Honorable Judge Victoria Kolakowski,
My name is Nicholas McClung. I appeared before you as DOE in the case of Carey & Woods v. Rockridge Properties. I’d like to address you as though we were sitting across from each other at a café. I consider the content here to be “off-the-record”. I have no interest in influencing your verdict over the matter of Carey & Woods v. Rockridge, nor am I interested in putting you on trial in this letter nor merely arousing your empathy. I write this for my own closure, and perhaps to leave you with a greater understanding of why so many individuals have fought to save the properties on the corner of MLK Jr. Way and West Macarthur Blvd. We may never have a chance to meet on any other basis than as actors in the State’s theater of justice, and this is a tragedy in and of its self.
I know that you will continue to issue judgments in favor of Mr. Reeves and Rockridge Properties. I understand fully why you are, and why you have to given the circumstances. Actually I’ve never allowed myself to believe that there was a chance that Mr. Carey and Mr. Woods case would end in a positive outcome for them. As you said at trial (and I paraphrase here), your role is not necessarily to err on the pursuit of justice, but to essentially uphold the laws of the State regardless of their intent.

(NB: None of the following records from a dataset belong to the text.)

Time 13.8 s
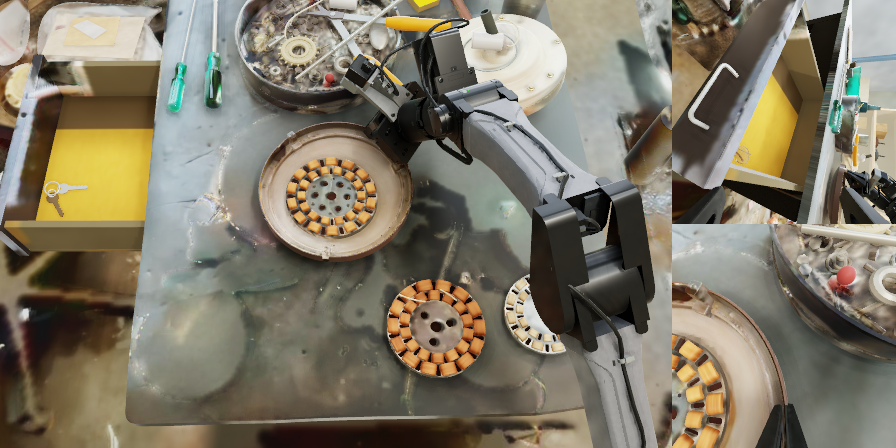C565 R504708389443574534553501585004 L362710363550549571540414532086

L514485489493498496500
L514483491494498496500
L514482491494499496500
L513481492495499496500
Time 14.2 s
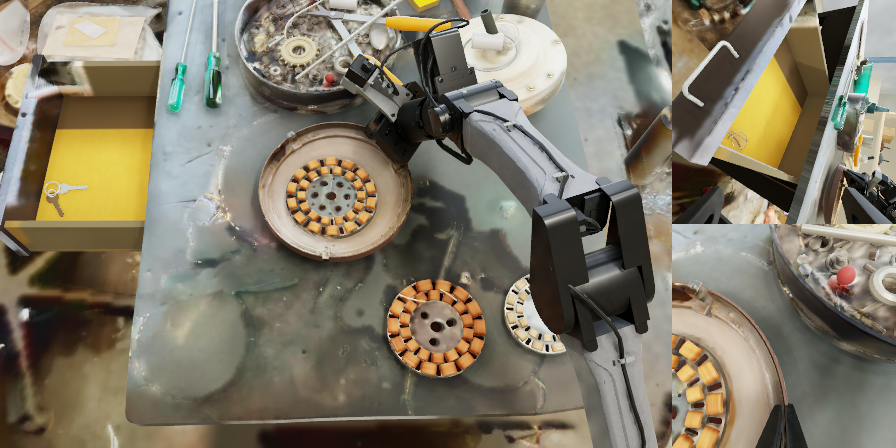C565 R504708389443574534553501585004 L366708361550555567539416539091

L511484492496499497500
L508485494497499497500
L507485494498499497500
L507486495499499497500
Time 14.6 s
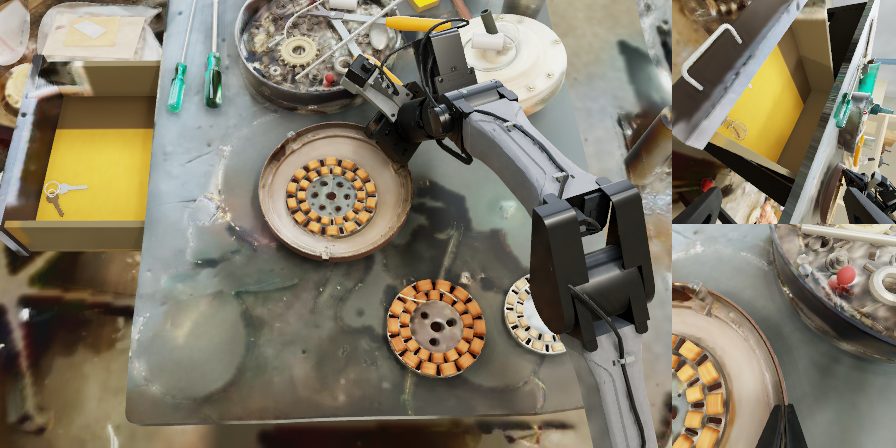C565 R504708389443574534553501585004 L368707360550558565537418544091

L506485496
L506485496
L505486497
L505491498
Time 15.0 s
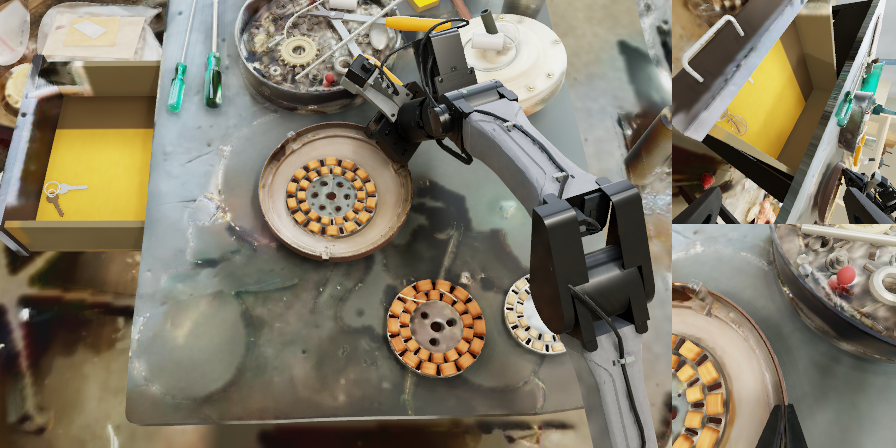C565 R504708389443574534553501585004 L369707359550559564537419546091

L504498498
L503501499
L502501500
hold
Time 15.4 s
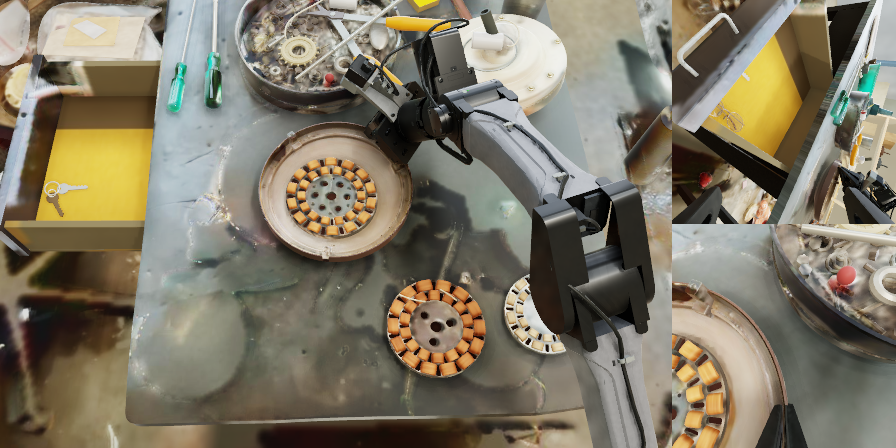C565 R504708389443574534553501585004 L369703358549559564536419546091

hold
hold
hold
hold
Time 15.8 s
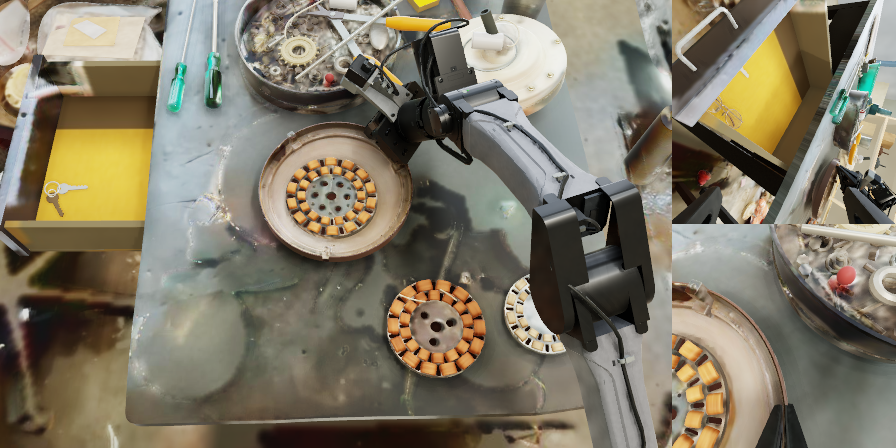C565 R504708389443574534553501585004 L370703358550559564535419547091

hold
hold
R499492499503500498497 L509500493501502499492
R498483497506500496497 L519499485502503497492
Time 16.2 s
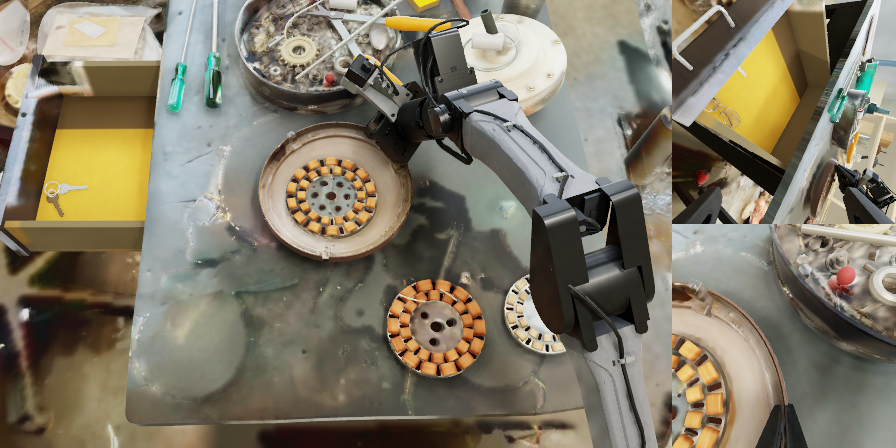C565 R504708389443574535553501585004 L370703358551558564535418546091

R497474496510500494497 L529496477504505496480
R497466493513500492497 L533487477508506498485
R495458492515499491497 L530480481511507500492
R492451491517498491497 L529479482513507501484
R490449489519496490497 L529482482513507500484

The property in question was opened as a queer safe space on December of 2010. Hundreds of supporters, many LGBTQ identified, have stayed there and helped it grow into a successful community center. Within that space individuals have organized free weekly community meals, a huge permaculture garden that sustains residents and several co-operative homes with pesticide free vegetables and medicinal herbs, a free thrift “store” filled with donated clothes and amenities and furniture, an event space that hosts fund-raisers and educational workshops, and countless other femifestations that have brought dozens of scenes and communities together in Oakland on the basis of liberating each other from the multitude of converging oppressions faced daily.
In the space individuals have prioritized people of color, women, and transgendered people who are struggling to find work, escape abuse, and secure shelter. In this space individuals can determine their own destiny and change their lives, their genders, and their names without prejudice. Where same sex couples can kiss without fear. Where there is a breaking down of the racist, classist and heteronormative paradigm that exists everywhere and at all hours.
Because too many are getting beat up, raped, incarcerated, are without access to the resources amid constant warfare of daily life, a life where one is attacked for simply being. Where it’s dangerous to walk a path in pursuit of justice. Where “justice” continually assaults us.
Actually, I come out in this house. Some have for the first time had the space enough develop and wake up to their life’s purpose here. Individuals have brought a beautiful and powerful symbol of unity and generosity to this ghettoized neighborhood. I’ve never seen anyone be kicked out because they were too poor or seen anyone turned away for lack of funds. The residents have provided this neighborhood with that which the State, the local and international economy and others could not and would not give. They did it, at times, without a penny between them for months.
Not to be too overdramatic, but some thought they had an ally in you, and yes, I believe you have had the power to give Mr. Carey and Mr. Woods justice from the beginning of their trial. Personally, I’m not interested in holding a grudge against you or seeing you as monster. I respect you for being transgendered and I think it’s a really big fucking deal that you’ve come to have the position and notoriety that you have attained. I know it came from years of hard work and struggle. You’re proving that progress is occurring in the reformist project of transforming capitalist society from within capitalist society. I understand you’ve devoted a large part of your life to that work.
But I am never going to forget that you gave this social center (which contains two years of struggle on the part of dozens of groups who sustain it) to an agent of gentrification and his eviction specialist.
If the State and its laws are corrupt, and you have only the power to enforce them, and people have only as much power as the money they possess to change the laws, then I see no correlation between Justice and what actually takes place in the Judicial System. Honestly, I didn’t before all this anyway.
Your Honor, you perpetuated oppression. I’m not even acting like I don’t share in that, as a queer white cis-socialized-male, I’ve internalized a lot of behavior from my father and our patriarchal society that needs to be addressed and dismantled. But to day after day, put land and shelter into the hands of the Bruce Reeves’ and Peter Consos’ of the world, because “that’s the way things are”, is offensive to me and would actually be illegal in a truly just system.
And I’m really conflicted, because “they” have pitted you and I against each other. And I’ll remember you as someone who helped destroy the most grandiose queer radical project I have ever encountered in my life and had the privilege of creating on a collective basis, rather than remember you as an ally with common goals.
As a group of low to know income queers and transgendered people, as compassionate and radical folks, of all colors and ages, as everyday workers and straight allies, as proud owners of our destiny and collective desires, as several groups that turned a dumpsite-shooting gallery into a thriving community center, as farmers and artists who’s separate and autonomous units have all been lumped into one big eviction, I think it’s safe to assume that I and other residents will continue to be without fear in demanding and doing the impossible regardless of the detruction of this space, and that this project will live on to change this society in all the ways that we see now that you cannot (and will not).